FastText is a word embedding technique developed by Facebook that represents words using character level subwords. It handles unseen words effectively and captures both semantic and morphological information.
- Uses character level subwords.
- Handles out of vocabulary words.
- Captures word meaning and structure.
- Efficient for large text datasets.
FastText Architecture and Working
FastText extends traditional word embedding models by representing words as collections of character n-grams rather than treating them as single units. This approach helps capture word structure and generate embeddings for unseen words.
Character N-Gram Representation
FastText breaks each word into smaller groups of characters called n-grams. Instead of learning only the whole word, it also learns these smaller character patterns, helping it understand word structure and meaning. Consider the word "running":
- 3-grams: <ru, run, unn, nni, nin, ing, ng>
- 4-grams: <run, runn, unni, nnin, ning, ing>
- 5-grams: <runn, runni, unnin, nning, ning>
Here:
- A 3-gram contains 3 consecutive characters.
- A 4-gram contains 4 consecutive characters.
- These subwords help FastText understand related words such as run, runner and running.
Hierarchical Softmax Optimization
Hierarchical Softmax is an optimization technique used by FastText to speed up training. Instead of comparing a word with every word in the vocabulary, it organizes words in a tree structure and performs fewer calculations.
- Reduces training time.
- Works efficiently with large vocabularies.
- Maintains good prediction performance.
Implementation
Step 1: Installing Required Libraries
Run the following command in your command prompt
pip install gensim
Step 2: Import required libraries
- Imports the FastText model from Gensim.

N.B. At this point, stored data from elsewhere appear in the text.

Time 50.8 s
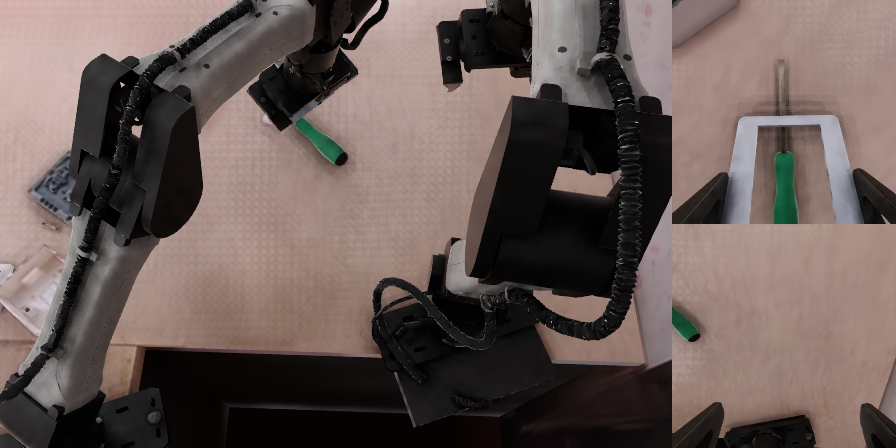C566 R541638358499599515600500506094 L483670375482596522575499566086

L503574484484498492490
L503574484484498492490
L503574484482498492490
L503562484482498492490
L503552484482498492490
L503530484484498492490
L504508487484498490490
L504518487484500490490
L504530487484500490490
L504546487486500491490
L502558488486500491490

- Used for training and generating word embeddings.
from gensim.models import FastText
Step 3: Creating Training Data
- Creates tokenized sentences for training.

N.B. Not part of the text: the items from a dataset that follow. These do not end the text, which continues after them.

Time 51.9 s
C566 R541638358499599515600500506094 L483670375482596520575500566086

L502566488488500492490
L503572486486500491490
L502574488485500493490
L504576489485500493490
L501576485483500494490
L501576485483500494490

- Each sentence is represented as a list of words.
- This format is required by Gensim FastText.
sentences = [
["the", "king", "rules", "the", "kingdom"],
["the", "queen", "helps", "the", "king"],
["running", "is", "good", "exercise"],
["the", "runner", "runs", "fast"],
["walking", "is", "healthy", "activity"],
["the", "walker", "walks", "slowly"],
["reading", "books", "is", "fun"],
["the", "reader", "reads", "daily"]
]
print("Training data created successfully")
Output:
Training data created successfully
Step 4: Training a Basic FastText Model
- vector_size=50 sets embedding size.
- window=5 defines context window size.
- min_n=3 and max_n=6 create character n-grams.

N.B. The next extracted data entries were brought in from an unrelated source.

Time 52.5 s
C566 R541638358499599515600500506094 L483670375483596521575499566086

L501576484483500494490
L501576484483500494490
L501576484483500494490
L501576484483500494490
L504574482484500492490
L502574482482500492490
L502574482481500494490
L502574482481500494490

- sg=1 enables Skip-Gram training.
- epochs=10 controls training iterations.
model = FastText(
sentences,
vector_size=50,
window=5,
min_count=1,
min_n=3,
max_n=6,
sg=1,
epochs=10
)
print("Model trained successfully")
Output:
Model trained successfully
Step 5: Getting Word Vectors
- Retrieves the embedding vector for a word.
- Displays the first few vector values.
- Shows the dimensionality of the embedding.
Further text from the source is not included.